E Mila sapeva che a questo punto non poteva più raggiungere quelle scale. Aveva paura, una folle paura, ma non poteva scappare, non poteva andare ad abbracciare suo figlio al piano di sopra. Lei doveva… vederli, doveva rispondere a quella chiamata. Non c'era altra scelta, il suo cervello non ammetteva alternativa. Doveva farlo e basta.
Respirando a fatica, Mila raggiunse la porta d’ingresso, l’aprì e uscì in giardino. Fece qualche passo sul prato guardandosi attorno. Erano lì, li percepiva, ne avvertiva la presenza, che gli faceva letteralmente schizzare il cuore contro la cassa toracica. Ma per quanto fosse terrificante, doveva stare lì con loro, perché è così che è sempre stato.
Camminò ancora sull’erba, i suoi piedi scivolavano sui fili d’erba bagnati di rugiada. 
Notò finalmente quell’oggetto in mezzo al prato. Una sorta di scatola nera, lucida, abbandonata sull’erba. E quella visione le provocò un vero e proprio malessere fisico, nausea, la testa era leggera e il suo corpo sempre più pesante e sempre meno suo.

Lentamente però cominciava a capire, cominciava a dare forma a quell'impressione, a quel ricordo primordiale. 
“Non sono pronta.” disse allora alle figure sul prato che adesso riusciva a distinguere sempre più definite.
L’aveva sempre saputo. Ogni umano su questa terra l’ha sempre saputo. Ma come è possibile dimenticare una cosa del genere?
“Mio figlio.” supplicò allora cominciando a piangere, mentre il suo corpo si muoveva da solo e andava ad inginocchiarsi davanti a quella scatola “Gli ho promesso che sarei tornata, che avrei fatto in frettissima.”
Quelle figure grigiastre e terrificanti presero ad avvicinarsi lentamente. Lei allungò le dita tremanti su quella scatola, quello scrigno che custodiva la chiave delle sue memorie. 
Il contatto con quel materiale provocò una scossa definitiva ai suoi pensieri. Finalmente tutto divenne totalmente, perfettamente chiaro e le lacrime presero a scendere più velocemente. 
Vedeva tutto ora. Sapeva tutto. Tutti i segreti del mondo, le risposte alle domande che ognuno di noi si pone, che abbiamo sempre conosciuto ma che non ricordiamo fino a quel momento.

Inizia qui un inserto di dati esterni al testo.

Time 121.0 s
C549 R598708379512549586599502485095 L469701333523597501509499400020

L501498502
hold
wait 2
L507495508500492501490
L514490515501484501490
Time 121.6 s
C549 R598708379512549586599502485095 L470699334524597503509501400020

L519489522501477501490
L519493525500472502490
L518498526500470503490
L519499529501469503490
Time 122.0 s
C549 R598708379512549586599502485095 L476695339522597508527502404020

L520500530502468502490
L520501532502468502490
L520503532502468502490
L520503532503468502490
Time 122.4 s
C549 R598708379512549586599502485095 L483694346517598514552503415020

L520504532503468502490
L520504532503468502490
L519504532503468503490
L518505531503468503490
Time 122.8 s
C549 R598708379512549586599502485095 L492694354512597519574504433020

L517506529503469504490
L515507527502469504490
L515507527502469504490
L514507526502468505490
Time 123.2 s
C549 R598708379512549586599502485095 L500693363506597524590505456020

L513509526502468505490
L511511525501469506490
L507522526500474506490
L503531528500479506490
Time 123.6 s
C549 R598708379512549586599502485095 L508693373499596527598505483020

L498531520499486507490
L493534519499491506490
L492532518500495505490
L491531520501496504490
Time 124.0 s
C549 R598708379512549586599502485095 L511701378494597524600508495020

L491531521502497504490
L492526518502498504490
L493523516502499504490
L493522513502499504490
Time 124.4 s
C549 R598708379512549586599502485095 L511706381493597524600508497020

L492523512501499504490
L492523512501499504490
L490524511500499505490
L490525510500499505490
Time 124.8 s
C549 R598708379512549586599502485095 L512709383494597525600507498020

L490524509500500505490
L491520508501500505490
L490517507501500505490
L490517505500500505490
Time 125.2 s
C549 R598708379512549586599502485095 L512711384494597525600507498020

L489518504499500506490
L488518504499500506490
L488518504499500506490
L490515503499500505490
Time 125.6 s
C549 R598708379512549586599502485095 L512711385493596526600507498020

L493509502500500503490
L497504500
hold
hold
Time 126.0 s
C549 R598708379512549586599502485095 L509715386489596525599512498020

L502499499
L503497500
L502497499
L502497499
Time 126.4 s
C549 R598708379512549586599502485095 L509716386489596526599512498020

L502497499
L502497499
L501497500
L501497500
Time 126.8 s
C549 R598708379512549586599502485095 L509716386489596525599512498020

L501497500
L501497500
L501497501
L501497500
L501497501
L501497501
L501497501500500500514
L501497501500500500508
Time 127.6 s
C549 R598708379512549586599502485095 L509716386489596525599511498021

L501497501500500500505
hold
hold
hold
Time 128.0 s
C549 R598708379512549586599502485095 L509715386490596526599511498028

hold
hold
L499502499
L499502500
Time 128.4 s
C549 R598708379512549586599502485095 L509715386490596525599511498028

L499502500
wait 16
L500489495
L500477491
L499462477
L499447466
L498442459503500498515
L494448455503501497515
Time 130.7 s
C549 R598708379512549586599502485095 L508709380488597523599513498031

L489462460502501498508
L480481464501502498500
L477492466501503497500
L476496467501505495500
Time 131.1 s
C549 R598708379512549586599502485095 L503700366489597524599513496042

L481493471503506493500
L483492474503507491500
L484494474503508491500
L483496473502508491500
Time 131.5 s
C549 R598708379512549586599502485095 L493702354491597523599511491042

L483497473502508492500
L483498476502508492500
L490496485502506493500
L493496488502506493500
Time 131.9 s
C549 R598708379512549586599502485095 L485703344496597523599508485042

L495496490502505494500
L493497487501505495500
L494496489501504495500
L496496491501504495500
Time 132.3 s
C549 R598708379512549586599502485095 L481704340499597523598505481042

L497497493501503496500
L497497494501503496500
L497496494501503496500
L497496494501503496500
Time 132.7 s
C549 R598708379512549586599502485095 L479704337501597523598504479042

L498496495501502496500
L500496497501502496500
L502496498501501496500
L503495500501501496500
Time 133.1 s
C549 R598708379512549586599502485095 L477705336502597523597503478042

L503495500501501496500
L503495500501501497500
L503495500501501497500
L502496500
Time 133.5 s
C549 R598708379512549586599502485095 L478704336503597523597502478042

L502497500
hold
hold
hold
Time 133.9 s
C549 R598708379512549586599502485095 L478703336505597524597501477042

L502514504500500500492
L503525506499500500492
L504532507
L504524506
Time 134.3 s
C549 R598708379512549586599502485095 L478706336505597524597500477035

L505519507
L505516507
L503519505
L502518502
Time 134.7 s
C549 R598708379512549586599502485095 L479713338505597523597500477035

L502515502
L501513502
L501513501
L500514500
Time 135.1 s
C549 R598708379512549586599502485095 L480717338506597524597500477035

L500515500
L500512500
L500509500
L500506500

I muscoli di Mina si contrassero contro la sua volontà, piegò la testa all’indietro, guardando il cielo cosparso di stelle luminose, un fascio luminescente l’avvolse.
Gli accompagnatori si chiusero a cerchio intorno a lei, ora poteva chiaramente vedere e riconoscere gli esseri che dominano dall'ombra il pianeta Terra.
Erano pronti a partire. 
Mina guardò la finestra della camera di suo figlio, il suo piccolo, dolce Lucas.
“Gli avevo promesso che gli avrei fatto compagnia, che non l’avrei lasciato solo.” mormorò iniziando a librarsi in aria e a svincolarsi dalle leggi della gravità.
Un’unica, ultima lacrima le scivolò sul viso, mentre cominciava quell’ascesa.
Partirono in un lampo di luce verde, penetrando la notte, squarciando l'atmosfera e ancora più in alto, verso le stelle, verso il luogo da dove siamo arrivati.